2. Exporting
• Exporting is sending your goods to another country for sale.
• Exporting is not the best option for you when entering into a foreign
market. Exporting doesn't give you access to local partners,
marketing information, or distribution channels. It also doesn't give
you protection from various legal barriers.
3. Franchising
• A franchise is a contractual agreement in which the retailer agrees to
meet the operating requirements of a manufacturer or other
franchiser. When you enter into a franchise the franchisee receives
the right to sell the product and use the franchisers name.
• Franchising isn’t the best option for you because you have to find a
balance between standard practices with the local customer
preferences.
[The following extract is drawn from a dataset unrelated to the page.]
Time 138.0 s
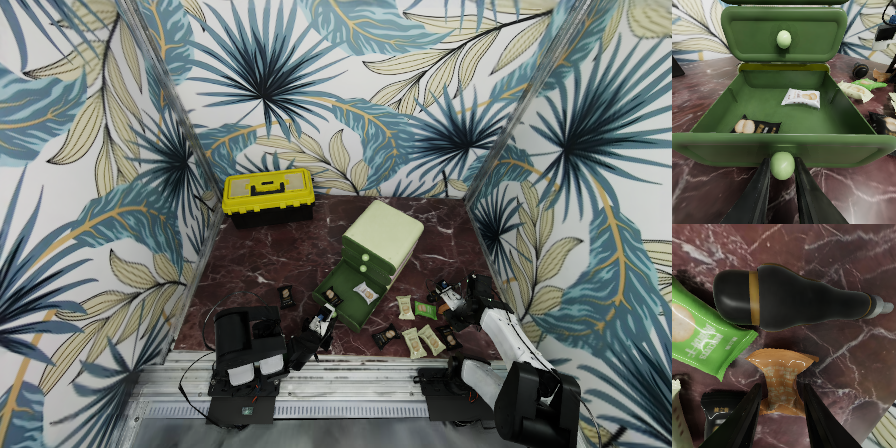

Also franchise agreements usually include restrictions on
how you are able to run the business.
4. Licensing
• Licensing is an agreement that grants foreign marketers the right to
distribute a firms merchandise or to use its trademark, patent, or
process in specified geographic area.
• Licensing is the best option for you, it offers access to local partners,
marketing information, and distribution channels. It also gives you
protection form various legal barriers. It also doesn't require capital
outlays.
• Since Wall Rx is a popular product, it will allow you to quickly enter a
foreign market.
5. Subcontracting
• Subcontracting is a contractual agreement that assigns the production
of goods or services to local or smaller firms.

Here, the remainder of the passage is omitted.